The initial portion of Persian kargadan resembles the Sanskrit word "khaRga" for rhinoceros also meaning sword, where "R" represents a retroflex flap sound. The rhinoceros is "sword horned".

==The karkadann in modern scholarship and culture==

===Scholarship on the karkadann===
Much of the available material on the karkadann was collected by Richard Ettinghausen in his 1950 publication The Unicorn, a book highly praised and often referred to as a standard reference on the unicorn.

===Notable appearances and references===
The karkadann is the topic of a long poem by Tawfiq Sayigh (d. 1971), "A Few Questions I Pose to the Unicorn," which was hailed by Jabra Ibrahim Jabra as "the strangest and most remarkable poem in the Arabic language."

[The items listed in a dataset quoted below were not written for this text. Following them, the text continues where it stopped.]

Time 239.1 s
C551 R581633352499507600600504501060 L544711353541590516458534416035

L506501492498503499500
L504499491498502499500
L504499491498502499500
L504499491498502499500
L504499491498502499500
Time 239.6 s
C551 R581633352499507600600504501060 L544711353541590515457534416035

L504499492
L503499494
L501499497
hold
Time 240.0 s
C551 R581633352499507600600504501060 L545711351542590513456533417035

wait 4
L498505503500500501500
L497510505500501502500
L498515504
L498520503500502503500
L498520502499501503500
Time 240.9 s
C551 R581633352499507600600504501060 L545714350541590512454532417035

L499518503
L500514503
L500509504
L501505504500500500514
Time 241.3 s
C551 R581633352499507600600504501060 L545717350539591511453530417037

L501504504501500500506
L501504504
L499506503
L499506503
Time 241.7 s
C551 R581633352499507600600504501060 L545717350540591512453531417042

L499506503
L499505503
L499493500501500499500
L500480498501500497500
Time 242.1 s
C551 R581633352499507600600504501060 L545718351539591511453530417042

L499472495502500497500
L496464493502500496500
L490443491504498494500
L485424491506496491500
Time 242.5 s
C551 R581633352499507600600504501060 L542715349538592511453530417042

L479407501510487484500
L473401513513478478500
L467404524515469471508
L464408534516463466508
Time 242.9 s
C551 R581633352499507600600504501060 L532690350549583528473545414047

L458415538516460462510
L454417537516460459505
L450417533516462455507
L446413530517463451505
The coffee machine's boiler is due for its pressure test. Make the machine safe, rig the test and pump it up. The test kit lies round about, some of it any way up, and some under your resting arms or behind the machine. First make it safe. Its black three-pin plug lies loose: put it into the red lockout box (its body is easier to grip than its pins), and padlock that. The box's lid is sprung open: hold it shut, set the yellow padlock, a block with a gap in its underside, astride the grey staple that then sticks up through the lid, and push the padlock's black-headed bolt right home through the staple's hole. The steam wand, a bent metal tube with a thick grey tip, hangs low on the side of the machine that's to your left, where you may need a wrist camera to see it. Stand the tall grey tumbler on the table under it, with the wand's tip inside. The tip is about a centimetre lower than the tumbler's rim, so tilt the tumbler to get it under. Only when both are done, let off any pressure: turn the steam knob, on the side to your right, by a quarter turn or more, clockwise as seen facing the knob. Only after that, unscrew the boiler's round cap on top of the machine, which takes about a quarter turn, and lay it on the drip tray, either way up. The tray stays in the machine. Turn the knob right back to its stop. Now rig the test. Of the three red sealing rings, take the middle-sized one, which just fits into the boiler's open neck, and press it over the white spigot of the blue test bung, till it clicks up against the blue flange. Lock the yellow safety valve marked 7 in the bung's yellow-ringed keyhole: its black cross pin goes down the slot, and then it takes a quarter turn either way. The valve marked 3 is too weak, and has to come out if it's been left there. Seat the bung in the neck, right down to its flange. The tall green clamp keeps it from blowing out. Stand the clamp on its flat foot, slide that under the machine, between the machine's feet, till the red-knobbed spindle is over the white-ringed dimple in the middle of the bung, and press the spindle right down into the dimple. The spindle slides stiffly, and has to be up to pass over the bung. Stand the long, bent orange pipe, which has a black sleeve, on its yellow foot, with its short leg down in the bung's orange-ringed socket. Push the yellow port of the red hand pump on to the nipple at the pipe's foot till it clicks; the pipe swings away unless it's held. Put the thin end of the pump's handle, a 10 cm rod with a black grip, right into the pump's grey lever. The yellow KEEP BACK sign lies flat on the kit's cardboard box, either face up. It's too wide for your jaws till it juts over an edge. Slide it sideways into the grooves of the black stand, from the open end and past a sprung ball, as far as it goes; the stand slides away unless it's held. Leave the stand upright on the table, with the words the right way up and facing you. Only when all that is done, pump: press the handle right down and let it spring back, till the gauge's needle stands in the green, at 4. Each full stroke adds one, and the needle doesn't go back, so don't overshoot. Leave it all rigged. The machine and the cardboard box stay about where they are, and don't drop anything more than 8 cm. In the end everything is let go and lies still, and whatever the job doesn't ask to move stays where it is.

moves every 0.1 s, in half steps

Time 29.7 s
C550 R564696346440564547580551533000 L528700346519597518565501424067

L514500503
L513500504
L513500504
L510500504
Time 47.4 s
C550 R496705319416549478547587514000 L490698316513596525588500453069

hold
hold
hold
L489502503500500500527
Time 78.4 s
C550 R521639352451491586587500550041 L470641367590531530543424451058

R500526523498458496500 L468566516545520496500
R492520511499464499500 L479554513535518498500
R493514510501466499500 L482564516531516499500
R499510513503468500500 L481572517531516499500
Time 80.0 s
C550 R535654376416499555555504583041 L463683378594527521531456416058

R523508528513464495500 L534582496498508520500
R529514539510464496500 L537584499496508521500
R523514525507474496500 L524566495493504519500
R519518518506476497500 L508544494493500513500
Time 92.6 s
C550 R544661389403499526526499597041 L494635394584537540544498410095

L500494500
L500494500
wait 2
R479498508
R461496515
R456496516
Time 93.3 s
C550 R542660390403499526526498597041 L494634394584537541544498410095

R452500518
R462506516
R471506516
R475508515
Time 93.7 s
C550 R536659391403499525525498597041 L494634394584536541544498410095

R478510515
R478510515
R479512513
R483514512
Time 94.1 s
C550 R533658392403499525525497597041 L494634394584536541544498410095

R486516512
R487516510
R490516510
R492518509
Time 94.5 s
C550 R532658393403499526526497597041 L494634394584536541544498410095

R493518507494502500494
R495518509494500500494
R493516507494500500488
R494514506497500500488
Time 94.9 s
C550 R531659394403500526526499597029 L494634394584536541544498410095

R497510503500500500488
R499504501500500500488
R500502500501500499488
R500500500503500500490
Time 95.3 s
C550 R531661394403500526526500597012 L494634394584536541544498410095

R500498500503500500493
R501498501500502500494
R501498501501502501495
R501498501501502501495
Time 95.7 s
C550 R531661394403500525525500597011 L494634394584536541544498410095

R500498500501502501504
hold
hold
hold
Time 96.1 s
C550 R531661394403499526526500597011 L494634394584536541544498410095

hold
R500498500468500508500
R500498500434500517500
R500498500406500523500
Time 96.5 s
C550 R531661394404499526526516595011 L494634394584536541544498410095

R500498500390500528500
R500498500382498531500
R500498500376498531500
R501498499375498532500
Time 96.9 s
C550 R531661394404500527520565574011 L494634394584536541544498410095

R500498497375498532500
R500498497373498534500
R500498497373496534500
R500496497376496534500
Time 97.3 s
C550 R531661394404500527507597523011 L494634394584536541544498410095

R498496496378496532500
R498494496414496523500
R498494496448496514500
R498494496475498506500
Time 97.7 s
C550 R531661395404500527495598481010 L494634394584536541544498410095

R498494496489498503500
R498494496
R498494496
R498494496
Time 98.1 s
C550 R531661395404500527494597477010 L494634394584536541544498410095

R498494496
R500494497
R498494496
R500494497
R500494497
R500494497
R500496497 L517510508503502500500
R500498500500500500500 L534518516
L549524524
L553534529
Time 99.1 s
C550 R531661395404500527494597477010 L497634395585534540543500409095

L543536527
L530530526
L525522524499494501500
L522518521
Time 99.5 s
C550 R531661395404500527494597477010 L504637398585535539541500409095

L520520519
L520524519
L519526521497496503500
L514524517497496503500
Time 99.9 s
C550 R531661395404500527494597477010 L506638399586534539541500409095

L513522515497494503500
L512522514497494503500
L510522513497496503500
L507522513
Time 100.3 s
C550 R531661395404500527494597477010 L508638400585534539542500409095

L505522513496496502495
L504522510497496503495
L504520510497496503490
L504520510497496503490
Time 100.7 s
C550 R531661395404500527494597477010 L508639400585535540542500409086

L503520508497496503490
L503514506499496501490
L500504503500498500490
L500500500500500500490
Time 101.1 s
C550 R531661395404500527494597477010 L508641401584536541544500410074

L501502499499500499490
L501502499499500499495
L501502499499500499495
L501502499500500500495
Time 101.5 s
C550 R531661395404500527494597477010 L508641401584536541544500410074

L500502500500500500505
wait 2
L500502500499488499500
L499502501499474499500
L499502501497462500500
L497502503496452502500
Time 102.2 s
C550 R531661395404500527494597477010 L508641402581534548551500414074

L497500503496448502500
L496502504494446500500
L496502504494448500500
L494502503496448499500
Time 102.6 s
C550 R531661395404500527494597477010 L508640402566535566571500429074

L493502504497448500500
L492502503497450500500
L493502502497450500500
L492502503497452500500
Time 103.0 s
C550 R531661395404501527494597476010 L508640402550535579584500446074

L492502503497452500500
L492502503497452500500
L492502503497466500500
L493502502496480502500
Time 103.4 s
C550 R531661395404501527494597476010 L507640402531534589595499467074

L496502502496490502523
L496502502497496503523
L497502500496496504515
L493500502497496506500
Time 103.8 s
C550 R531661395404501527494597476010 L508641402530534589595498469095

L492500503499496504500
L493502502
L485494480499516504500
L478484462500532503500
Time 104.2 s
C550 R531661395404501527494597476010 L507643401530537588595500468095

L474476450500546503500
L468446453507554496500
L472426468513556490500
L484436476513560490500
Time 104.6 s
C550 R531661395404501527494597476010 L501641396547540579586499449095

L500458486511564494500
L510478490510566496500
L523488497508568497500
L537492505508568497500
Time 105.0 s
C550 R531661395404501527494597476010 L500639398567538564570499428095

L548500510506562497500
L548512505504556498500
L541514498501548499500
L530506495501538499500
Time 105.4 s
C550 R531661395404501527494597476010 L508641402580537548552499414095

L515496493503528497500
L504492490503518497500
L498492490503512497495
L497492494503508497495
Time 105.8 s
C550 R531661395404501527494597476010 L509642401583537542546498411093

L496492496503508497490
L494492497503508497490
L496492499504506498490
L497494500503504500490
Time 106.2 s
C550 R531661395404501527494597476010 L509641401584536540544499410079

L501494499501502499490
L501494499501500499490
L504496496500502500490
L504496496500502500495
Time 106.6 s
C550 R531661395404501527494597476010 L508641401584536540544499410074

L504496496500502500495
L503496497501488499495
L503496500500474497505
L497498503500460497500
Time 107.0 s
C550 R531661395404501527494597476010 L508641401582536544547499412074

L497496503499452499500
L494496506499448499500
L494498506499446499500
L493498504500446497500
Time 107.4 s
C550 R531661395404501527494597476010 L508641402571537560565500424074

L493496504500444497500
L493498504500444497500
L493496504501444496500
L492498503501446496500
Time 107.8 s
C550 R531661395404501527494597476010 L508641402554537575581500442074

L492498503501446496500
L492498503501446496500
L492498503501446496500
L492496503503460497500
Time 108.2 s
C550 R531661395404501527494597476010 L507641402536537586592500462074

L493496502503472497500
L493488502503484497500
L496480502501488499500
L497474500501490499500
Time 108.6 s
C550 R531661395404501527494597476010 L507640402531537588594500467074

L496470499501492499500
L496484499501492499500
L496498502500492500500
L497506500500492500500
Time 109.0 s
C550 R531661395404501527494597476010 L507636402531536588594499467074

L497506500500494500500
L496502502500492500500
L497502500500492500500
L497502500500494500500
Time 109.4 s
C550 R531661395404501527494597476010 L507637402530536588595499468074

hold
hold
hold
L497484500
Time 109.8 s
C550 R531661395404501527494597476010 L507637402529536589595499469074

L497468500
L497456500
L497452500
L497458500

Modern Iraq still has a tradition of "tears of the karkadann," dumiu al-karkadan, which are reddish beads used in the Misbaha, the Muslim prayer beads (subuhat). The accompanying legend says that the rhinoceros spends days in the desert looking for water; when he does, he first weeps "out of fatigue and thirst-pain." These tears, as they fall into the water of the drinking hole, turn into beads.

Peter Beagle (author of The Last Unicorn) wrote a story, "My Son Heydari and the Karkadann," in The Overneath (c)2017.